Si nadie llega al canje, el umbral es demasiado alto o la recompensa no es atractiva. Si los canjes son demasiado frecuentes, ajustá el umbral hacia arriba. Estos ajustes son normales y esperados.

Errores frecuentes al armar un programa de puntos

Complicarlo demasiado desde el arranque. Un programa con múltiples niveles, bonificaciones especiales y reglas cruzadas confunde tanto al cliente como al equipo. La simplicidad gana en la primera etapa. Siempre.

No capacitar al equipo. Si el empleado no sabe explicar cómo funciona o no registra las interacciones correctamente, el programa no arranca. Dedicale 20 minutos a entrenar a todos en caja antes de lanzar. Son los 20 minutos mejor invertidos del mes.

No comunicar los cambios. Si modificás las reglas después del lanzamiento, avisales a los clientes activos. Un cambio no comunicado genera desconfianza.

Esperar resultados inmediatos. Un programa de fidelización construye hábito. Los resultados visibles suelen aparecer después del tercer o cuarto mes, no en la primera semana. Paciencia.


Preguntas frecuentes

Q: ¿Cuánto cuesta implementar un programa de puntos? A: Depende de la herramienta. Las plataformas dedicadas tienen planes desde valores accesibles para pymes. El costo del programa incluye también las recompensas que canjeás, que hay que contemplar en el margen desde el diseño.

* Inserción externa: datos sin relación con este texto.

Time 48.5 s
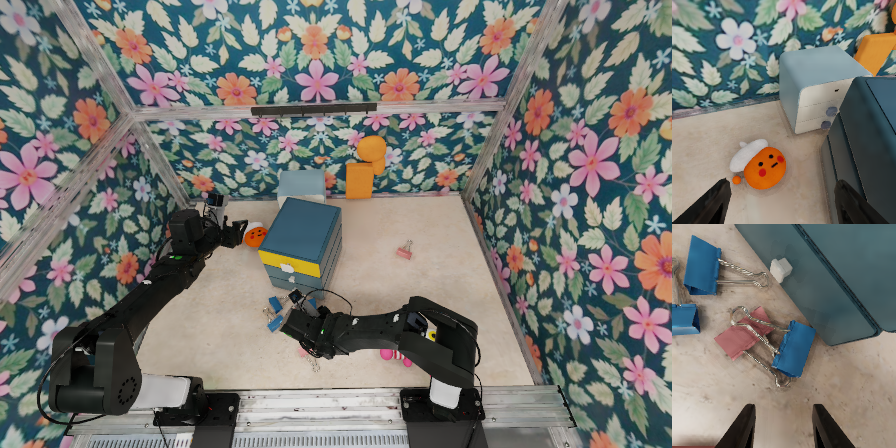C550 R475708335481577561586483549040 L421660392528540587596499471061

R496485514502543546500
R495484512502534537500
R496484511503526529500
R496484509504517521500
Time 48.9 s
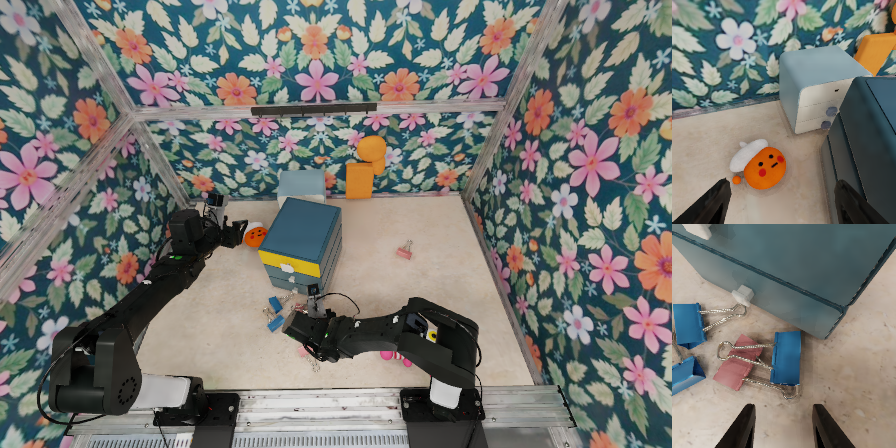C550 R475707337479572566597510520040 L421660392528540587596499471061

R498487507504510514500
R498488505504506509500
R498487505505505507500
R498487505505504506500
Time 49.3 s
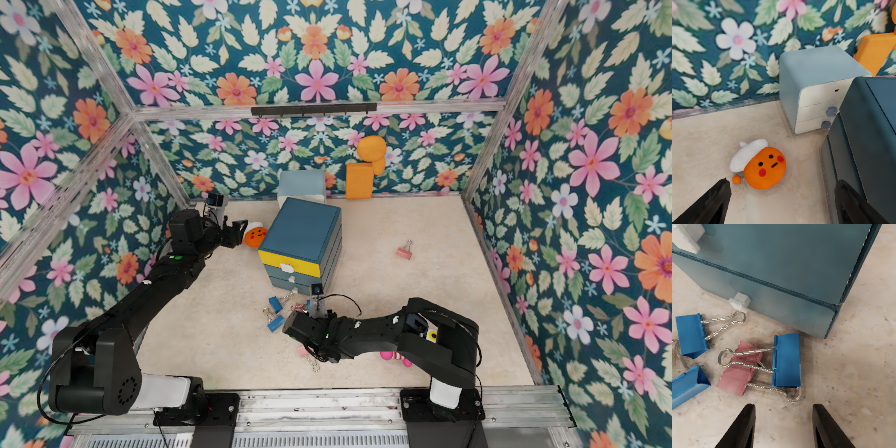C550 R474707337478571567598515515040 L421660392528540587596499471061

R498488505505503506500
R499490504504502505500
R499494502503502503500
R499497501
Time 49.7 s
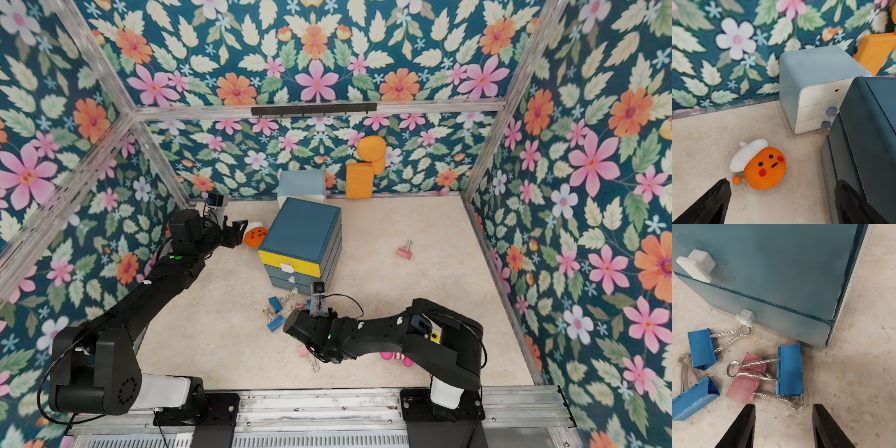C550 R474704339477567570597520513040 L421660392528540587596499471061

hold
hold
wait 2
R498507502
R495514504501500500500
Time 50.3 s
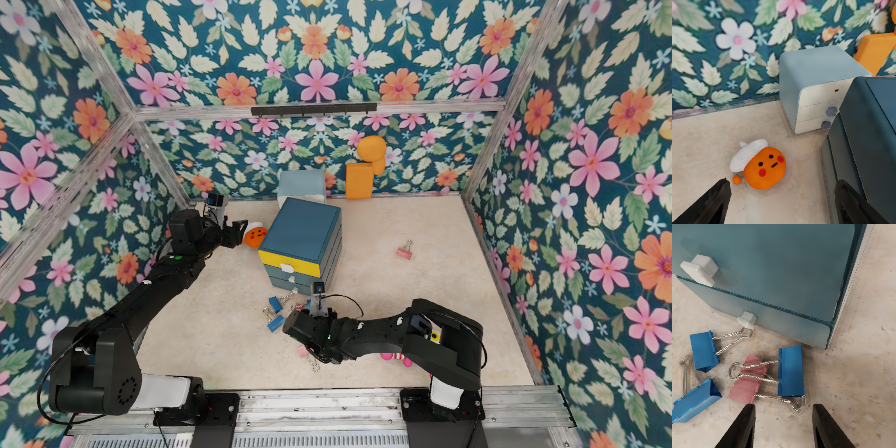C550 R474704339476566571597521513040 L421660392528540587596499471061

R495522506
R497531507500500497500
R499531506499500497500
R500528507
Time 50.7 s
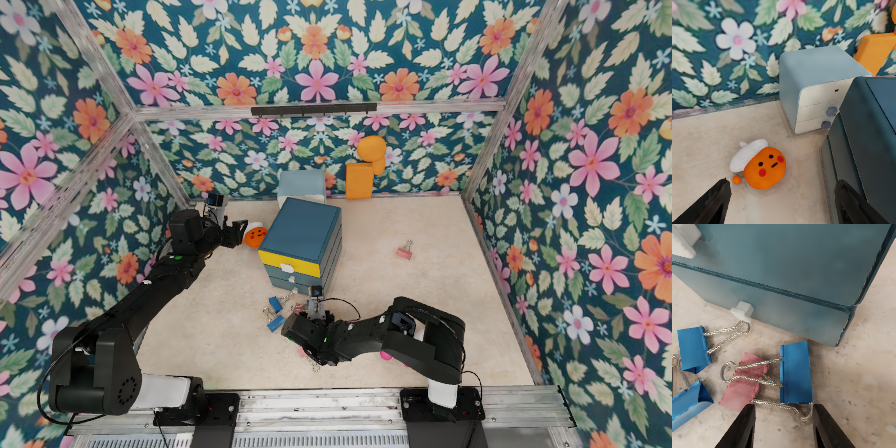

Q: ¿Tiene sentido para un negocio pequeño con pocos clientes? A: Sí, especialmente para esos negocios. Con base de clientes chica, cada cliente fiel importa más. Pensalo así: un programa que hace volver a 10 clientes que antes venían esporádicamente puede cambiar la plata que hacés en el mes.

Q: ¿Puedo cambiar las reglas después de lanzar? A: Podés, pero con cuidado. Si bajás la recompensa o subís el umbral de canje retroactivamente, los clientes que ya estaban participando pueden sentirse estafados. Lo recomendable es cambiar las reglas para nuevos inscriptos y respetar las condiciones originales para quienes ya están en el programa.